In his speech to the nation this week, President Obama drew a distinction between the goals of the no-fly zone in Libya — a NATO-led military endeavor narrowly aimed at protecting civilians from a humanitarian disaster — and separate, nonmilitary efforts by the United States to remove Moammar Kadafi from power.
"The world would be better off without Kadafi," Obama said, but "broadening our military mission to include regime change would be a mistake." Instead, he said, the U.S. would rely on tactics such as denying the regime arms, cutting off its cash and "assisting the opposition" to hasten Kadafi's downfall.
Now, however, the president may be blurring the distinction between military and nonmilitary measures. First, the administration is considering arming the rebels, an option Secretary of State Hillary Rodham Clinton said was consistent with the United Nations resolution authorizing the no-fly zone. There also is a report that Obama has signed a secret presidential "finding" authorizing covert aid to the rebels. And finally, it was reported this week that CIA operatives are already on the ground in Libya.
None of these initiatives contradicts the president's assurances that he won't commit American ground troops to Libya. But each raises the possibility of a growing military alliance with the rebels. And history suggests that even a limited relationship can lead to a larger commitment, including, ultimately, the deployment of U.S. forces.
Arming rebel troops and stationing CIA operatives in the country might seem to be different sorts of activities, and to some extent they are. CIA agents can provide Washington with valuable intelligence about the rebels, who are still an unknown quantity and who are suspected by some of harboring Al Qaeda followers and other extremists. To the extent that the United States is getting involved in Libya's internal politics, gathering that kind of intelligence — as well as information about Kadafi's regime — seems absolutely essential.

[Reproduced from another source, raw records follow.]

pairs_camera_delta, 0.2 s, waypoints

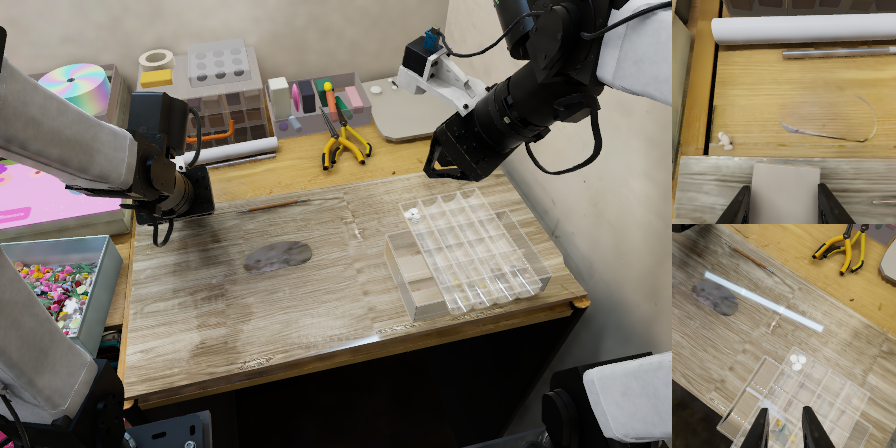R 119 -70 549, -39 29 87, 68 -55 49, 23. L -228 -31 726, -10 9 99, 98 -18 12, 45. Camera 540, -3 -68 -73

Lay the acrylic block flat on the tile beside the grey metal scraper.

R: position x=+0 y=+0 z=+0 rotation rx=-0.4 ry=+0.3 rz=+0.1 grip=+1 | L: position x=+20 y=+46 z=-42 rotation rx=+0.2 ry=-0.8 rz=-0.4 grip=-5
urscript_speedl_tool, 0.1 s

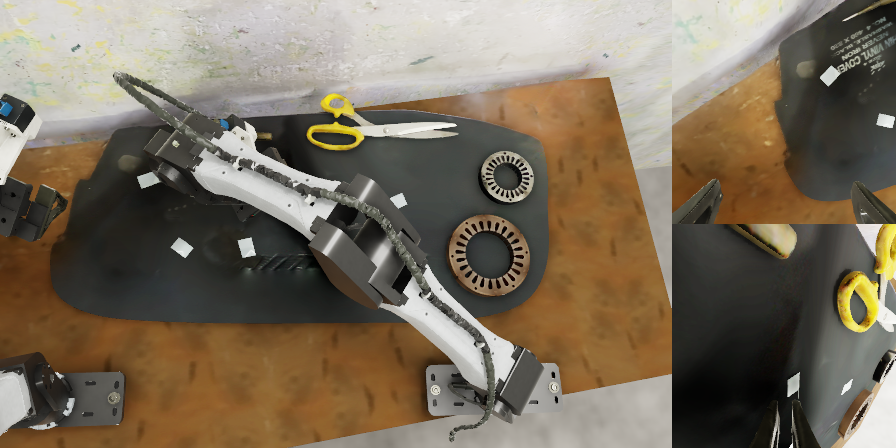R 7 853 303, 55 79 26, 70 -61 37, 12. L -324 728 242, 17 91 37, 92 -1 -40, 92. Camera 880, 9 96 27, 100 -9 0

But, as its experience in Pakistan demonstrates, the CIA also functions these days in a military capacity, flying drones in bombing missions, for example, and carrying out other tactical operations. If the CIA were to engage in those kinds of activities in Libya, it would violate the spirit of Obama's promise and pull the U.S. even more deeply into another country's civil war.
Arming the rebels seems even harder to reconcile with Obama's insistence that he is seeking to oust Kadafi through nonmilitary means. By definition, providing weapons is a military activity, as is training the recipients to use them (which is often a necessary next step). Both would cement the United States and the rebels as allies. Not only don't Americans know much about these new allies in a faraway part of the world, but what happens if, at some point, one ally asks another for more than weapons?
Some will see these developments as proof that, whatever he said, the president is determined to use military power to unseat Kadafi. We're not that cynical. From the beginning, there has been some inevitable overlap between the U.N.-sanctioned mission of protecting civilians and the military campaign by the rebels. Targeting Kadafi's forces served the interests both of protecting civilians and of improving the rebels' position. Even now, U.S. officials would not be disappointed if air raids aimed at protecting civilians also hastened the end of Kadafi's rule.
But that is different from intervention designed solely to help the rebels take power. That would not be in the best interests of the United States, which is why Obama's division of labor made sense. With U.S. forces already committed in Afghanistan and Iraq, the American people are understandably wary of further military involvement.
As the president said, there is an array of nonmilitary measures that can be taken to encourage Kadafi's exit. The administration should concentrate on making them succeed, while ensuring that it doesn't find itself in a new, unpopular war of choice from which it cannot easily extricate itself.